We get this result because we always copy the Op of fusable.
Copy does solve two problems:

1. fuse cause cyclye production like this:
          fusable_operand
               \      |
                \     |- unfusable_op
                 \       /
               fusable_op0

2. fuse destroys the topology order.

when we traversal postorder and insert fusion op at others_op.loc:
    fusable_operand
             |    \
    unfusable_op   \
             |   fusable_op
             |
         others

when we traversal preorder and insert fusion op at fusable_operand.loc:
    fusable_operand
             |    \
      unfusable_op \
             | \    \
             |  fusable_op
         others

But copy behavior obviously affects performance.
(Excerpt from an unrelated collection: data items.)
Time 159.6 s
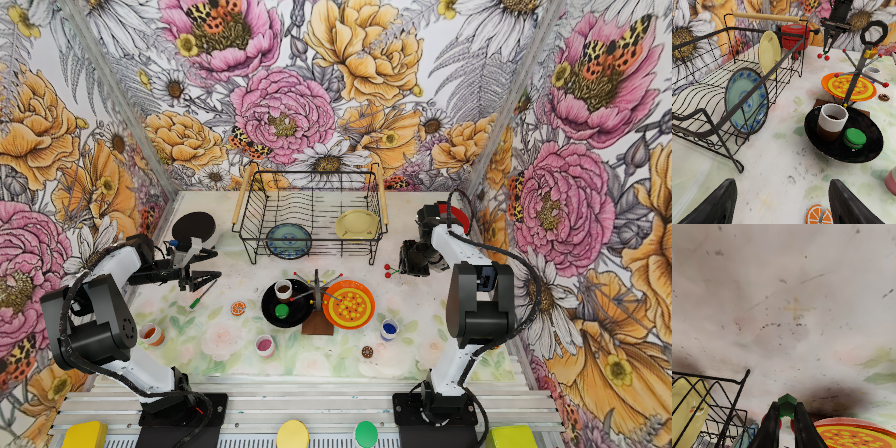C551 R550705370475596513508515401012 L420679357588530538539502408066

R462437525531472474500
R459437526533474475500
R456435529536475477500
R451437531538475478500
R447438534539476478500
For the second case, we may do partial topological sorting in the interval of fuseOps, but for the first case, we need to evaluate whether to copy or break not to do fuse.

I think for the fusion pass, postorder may be more suitable for us. Because the data stream is converged, so we can do more fusion.

If the above is not the behavior we expect, maybe I can help with something, I’m interested in that.